MAI student elaborates a laser diode thermostabilizing system
Laser diodes are modern electro-optical devices that are applied in many scientific and technological areas. Nowadays they are widely used in fibre-optic systems, metalworking, measuring equipment, and in high-brightness broadband radiation sources based on optical discharges. Just for the latter, Elizaveta Yatsenko, the student of the MAI Department of Physics of Structural Materials, Institute No. 11, Materials Science and Technology of Materials, developed the thermostabilizing system. The device may be used to maintain the set temperature of laser diodes, as well as other low-power (thermal power up to 80W) devices that need it.
The girl created the experimental sample and proved that it not only works but even surpasses the existing analogues.
The operating temperature range, that does not contradict the operating conditions of the devices, usually lies in the range from 10 to 50 degrees Celsius. In many cases, thermal stabilization of a laser diode can be carried out using a heat exchanger cooled by air or water. But in some cases, there is the problem of providing much more accurate temperature stabilization, and the possibility of its operational change.

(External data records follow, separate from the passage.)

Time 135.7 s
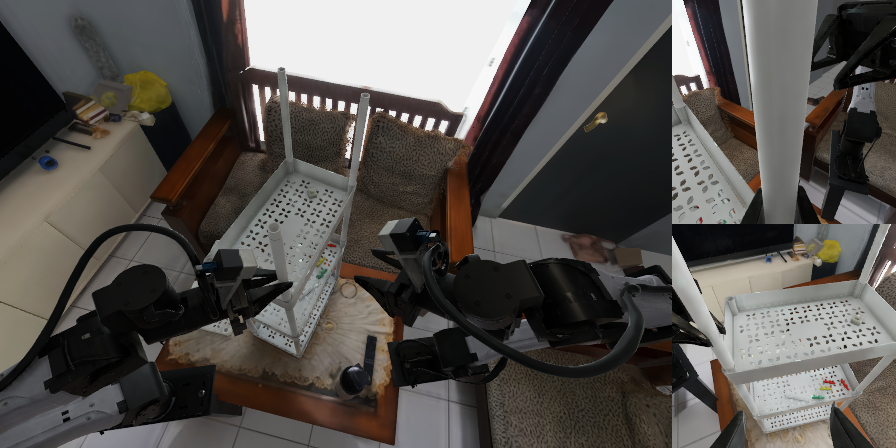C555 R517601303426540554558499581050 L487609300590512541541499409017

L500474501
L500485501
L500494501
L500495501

While being in her second year, the girl took up the project. It was when the Department of Physics of Structural Materials of Moscow Aviation Institute organized an excursion for students to the Institute for Problems of Mechanics. A.Y. Ishlinsky Russian Academy of Sciences and Elizaveta was very impressed by the laboratory of laser discharges. She decided to try to start her diploma there, but she got overwhelmed by scientific activity after all.
“The global idea is as follows. Obtaining an optical discharge is a rather complex and dangerous experiment that requires a large number of different equipment, as well as the availability of highly specialized knowledge and skills. But such a small and high-intensity broadband radiation source may also be useful by other area experts, for example, by biologists. Therefore, it would be great to create a device that allows you to get an optical discharge by pressing a few buttons. My work is the development of a thermal stabilization system – and it is only a small part of this project. The idea was to create a simple and effective system that would perform the functions that are required for the device exactly,” says Elizaveta.
In her development, the girl used as a cooling element a thermoelectric module based on the Peltier effect. To achieve the required temperatures, it is enough to place it between the laser diode and the heat exchanger, applying voltage and ensuring intensive heat removal from its hot side, for example, via using a fan.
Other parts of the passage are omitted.